7

Let's say I have a string:

x <- "This is a string (Yay, string!)" 

I'd like to parse the string and return "Yay, string!"

How do I do that?

I tried a bunch of grep/grepl/gsub/sub/etc but couldn't find the right combination of regex or arguments. Sigh. I need to work on the regex skills.

Brandon Bertelsen
  • 43,807
  • 34
  • 160
  • 255
  • possible duplicate of [Extract info inside all parenthesis in R (regex)](http://stackoverflow.com/questions/8613237/extract-info-inside-all-parenthesis-in-r-regex) – Tyler Rinker Sep 10 '12 at 21:58
  • Definitely a dupe, but the answers seem different. – Brandon Bertelsen Sep 11 '12 at 06:26
  • 2
    `strapplyc` in the gsubfn package handles problems like that. The regular expression in the following code matches `(` followed by any number of characters that are not `)` and returns the part within parentheses: `library(gsubfn); strapplyc(x, "\\(([^)]*)", simplify = TRUE)` By default it uses tcl regular expressions which are quite fast, e.g. check the examples in `?strapplyc` for the one which parses the entire text of James Joyce's Ulysses in seconds. Regarding learning about regex's, there are links to regex resources on the gsubfn home page http://gsubfn.googlecode.com . – G. Grothendieck Sep 11 '12 at 10:36

3 Answers3

9

Here are two ways of doing it:

One: Find the string you want, and replace the entire string with the bit that was found. (Known as back referencing)

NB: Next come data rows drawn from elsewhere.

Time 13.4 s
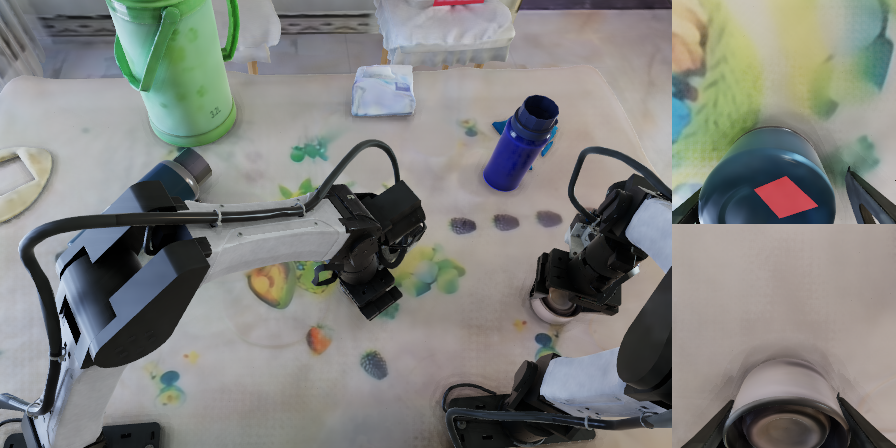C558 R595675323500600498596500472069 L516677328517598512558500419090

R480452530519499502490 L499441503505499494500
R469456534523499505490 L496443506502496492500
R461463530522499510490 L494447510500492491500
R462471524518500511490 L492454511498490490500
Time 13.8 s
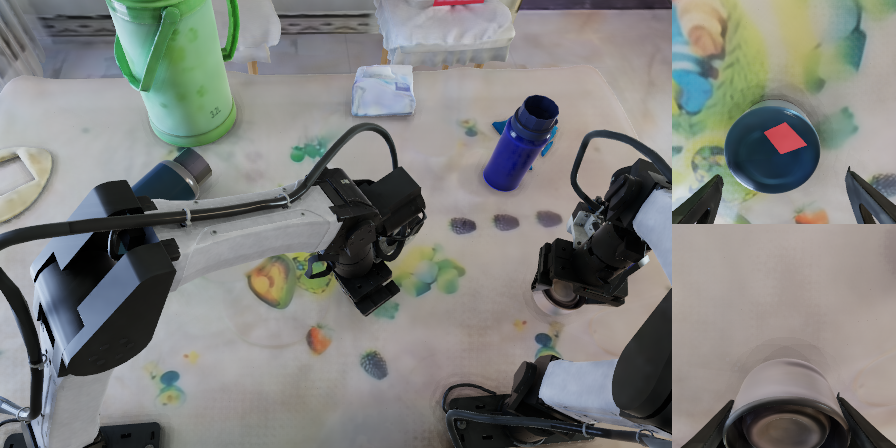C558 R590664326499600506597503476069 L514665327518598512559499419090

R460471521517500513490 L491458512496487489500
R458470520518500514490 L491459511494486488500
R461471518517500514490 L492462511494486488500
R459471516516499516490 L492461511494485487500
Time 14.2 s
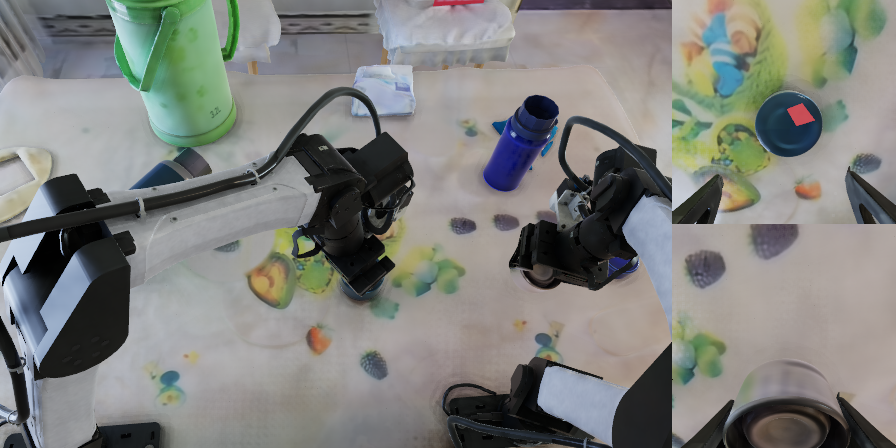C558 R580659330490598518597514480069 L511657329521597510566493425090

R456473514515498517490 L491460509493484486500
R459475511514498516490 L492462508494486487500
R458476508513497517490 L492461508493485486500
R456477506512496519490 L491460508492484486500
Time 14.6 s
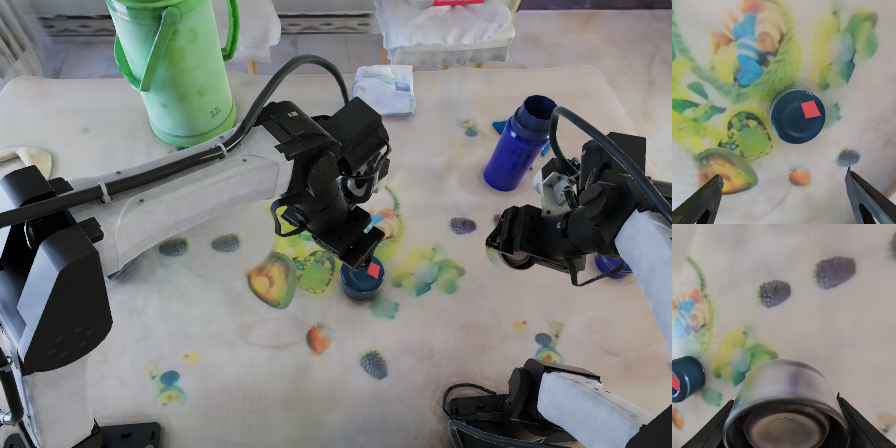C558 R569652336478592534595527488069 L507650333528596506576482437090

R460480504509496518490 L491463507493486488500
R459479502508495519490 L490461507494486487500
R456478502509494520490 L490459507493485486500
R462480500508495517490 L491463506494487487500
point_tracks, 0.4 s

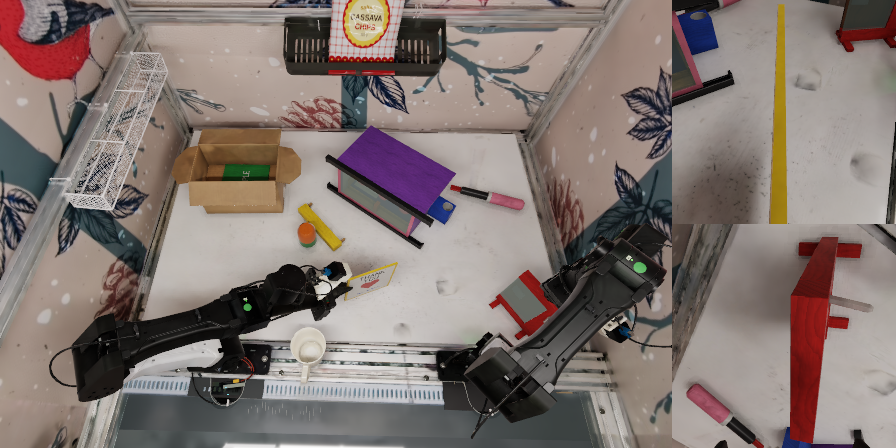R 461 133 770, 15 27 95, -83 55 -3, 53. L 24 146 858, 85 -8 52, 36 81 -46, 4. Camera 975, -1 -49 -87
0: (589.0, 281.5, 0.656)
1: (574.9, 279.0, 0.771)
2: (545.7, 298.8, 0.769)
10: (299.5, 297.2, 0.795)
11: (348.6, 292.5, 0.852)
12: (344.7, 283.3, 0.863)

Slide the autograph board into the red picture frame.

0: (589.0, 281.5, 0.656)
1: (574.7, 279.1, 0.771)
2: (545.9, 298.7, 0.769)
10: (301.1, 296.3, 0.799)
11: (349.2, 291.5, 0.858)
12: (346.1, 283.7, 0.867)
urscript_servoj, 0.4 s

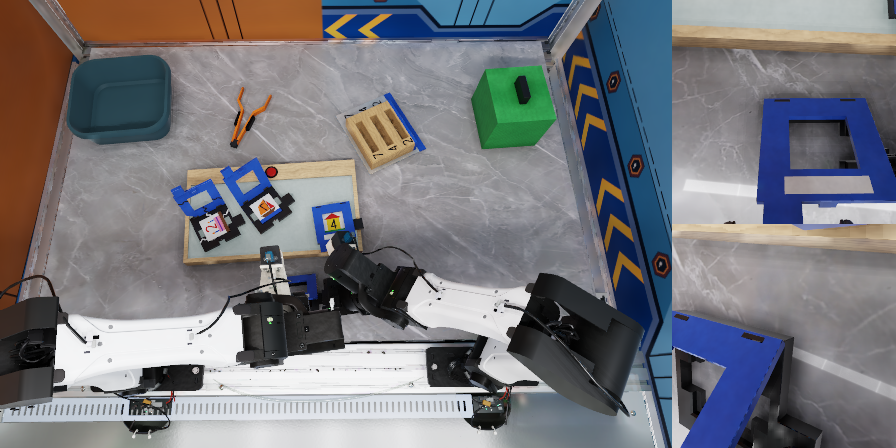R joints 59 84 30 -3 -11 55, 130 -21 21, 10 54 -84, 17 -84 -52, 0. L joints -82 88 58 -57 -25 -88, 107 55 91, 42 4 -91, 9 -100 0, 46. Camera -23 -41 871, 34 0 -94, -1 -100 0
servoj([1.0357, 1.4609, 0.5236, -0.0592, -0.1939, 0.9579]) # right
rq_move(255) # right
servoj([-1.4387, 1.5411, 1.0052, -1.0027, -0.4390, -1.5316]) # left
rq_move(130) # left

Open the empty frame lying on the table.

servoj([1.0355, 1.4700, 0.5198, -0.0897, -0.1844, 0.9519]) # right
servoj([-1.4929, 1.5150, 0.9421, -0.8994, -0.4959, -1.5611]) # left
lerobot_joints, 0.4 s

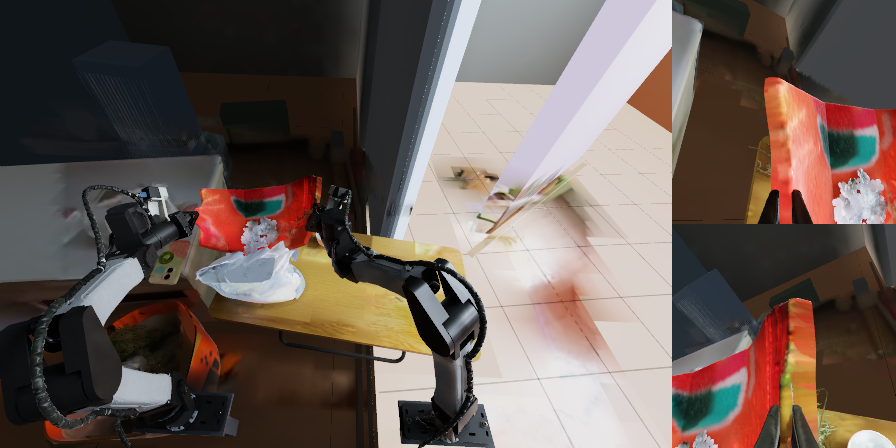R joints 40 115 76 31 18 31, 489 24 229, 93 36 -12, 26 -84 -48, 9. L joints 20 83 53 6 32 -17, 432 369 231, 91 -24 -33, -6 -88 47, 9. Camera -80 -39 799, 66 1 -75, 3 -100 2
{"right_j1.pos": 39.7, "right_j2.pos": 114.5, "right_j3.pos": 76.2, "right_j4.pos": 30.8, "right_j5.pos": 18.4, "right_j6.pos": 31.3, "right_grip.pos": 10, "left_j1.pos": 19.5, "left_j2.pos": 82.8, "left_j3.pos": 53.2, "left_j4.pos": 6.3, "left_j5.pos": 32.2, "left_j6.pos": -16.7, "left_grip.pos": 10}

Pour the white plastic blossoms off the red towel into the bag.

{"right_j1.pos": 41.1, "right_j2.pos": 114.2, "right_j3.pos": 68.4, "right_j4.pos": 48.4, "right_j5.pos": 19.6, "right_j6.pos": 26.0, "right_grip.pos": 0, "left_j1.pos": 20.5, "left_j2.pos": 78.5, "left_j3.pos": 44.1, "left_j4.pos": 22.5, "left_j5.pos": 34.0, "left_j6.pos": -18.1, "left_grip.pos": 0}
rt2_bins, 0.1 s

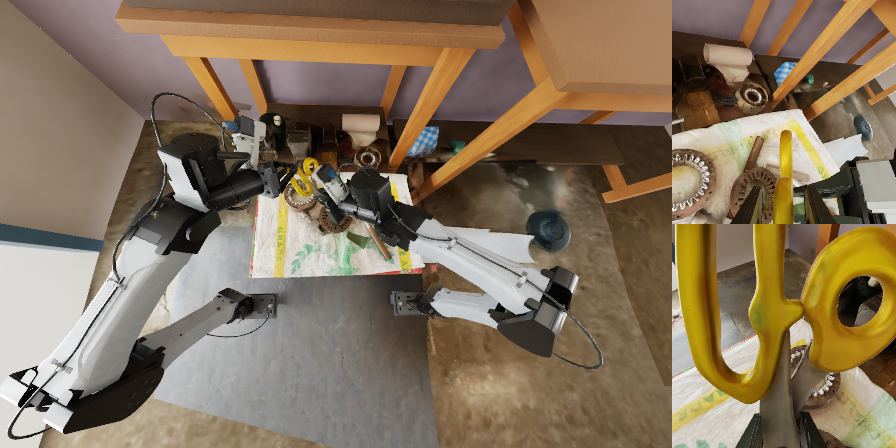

gsub(".*\\((.*)\\).*", "\\1", x)
[1] "Yay, string!"

This works because:

  • You use a backreference \\1 to refer to the matched string in the parentheses (.*)
  • Since you want to exclude the parentheses in the actual string, you need to escape these with \\( and \\).

Two: Replace all the bits you don't want with empty strings:

gsub(".*\\(|\\).*", "", x)
[1] "Yay, string!"

This works because the | acts similar to OR.

Andrie
  • 176,377
  • 47
  • 447
  • 496
  • Is there some documentation for the `\\1` usage? I read about it at the bottom of ?grep but didn't understand it. – Brandon Bertelsen Sep 10 '12 at 21:32
  • 2
    @BrandonBertelsen I've expanded the answer slightly, but in general my advice is to learn regex from anywhere but the R docs. For example, here is a [tutorial on backreferences](http://www.regular-expressions.info/brackets.html) – Andrie Sep 10 '12 at 21:36
  • @BrandonBertelsen I've also added the opposite approach, i.e. replacing the bits you don't want with empty strings. – Andrie Sep 10 '12 at 21:40
  • Appreciate the extra attention here and the link to the tutorial. – Brandon Bertelsen Sep 11 '12 at 06:29
5

Also, if some of your strings might contain several parenthesized substrings, all of which you want to extract, use the regex power-tools gregexpr() and regmatches():

x <- "This is (a) string (Yay, string!)" 
pat <- "(?<=\\()([^()]*)(?=\\))"
regmatches(x, gregexpr(pat, x, perl=TRUE))
# [[1]]
# [1] "a"            "Yay, string!"
Josh O'Brien
  • 159,210
  • 26
  • 366
  • 455
  • And just like that, I now see that my **answer** is an exact duplicate of the one referenced a moment ago by Tyler Rinker above! – Josh O'Brien Sep 10 '12 at 22:04
  • That was the basis of the `bracketX` and `bracketXtract` functions in `qdap`. I asked a question that is similar and provides even more detail here: http://stackoverflow.com/questions/8621066/remove-text-inside-brackets-parens-and-or-braces – Tyler Rinker Sep 10 '12 at 22:35
  • I saw that question, but it was far too complex for my limited understanding of regex. – Brandon Bertelsen Sep 11 '12 at 06:28
  • 1
    You mean you don't speak `"(?<=\\()([^()]*)(?=\\))"`? ;-) – Josh O'Brien Sep 11 '12 at 18:03
3

qdap version 1.1.0 can do this:

library(qdap)
x <- "This is a string (Yay, string!)" 

bracketX(x)
bracketXtract(x)

Yields:

> bracketX(x)
[1] "This is a string"
> bracketXtract(x)
[1] "Yay, string!"

Though if you're not doing much of this stuff then getting qdap may be a bit of overkill.

Edit: With Josh's example...

> x <- "This is (a) string (Yay, string!)" 
> bracketX(x)
[1] "This is string"
> bracketXtract(x)
[1] "a"            "Yay, string!"
Tyler Rinker
  • 108,132
  • 65
  • 322
  • 519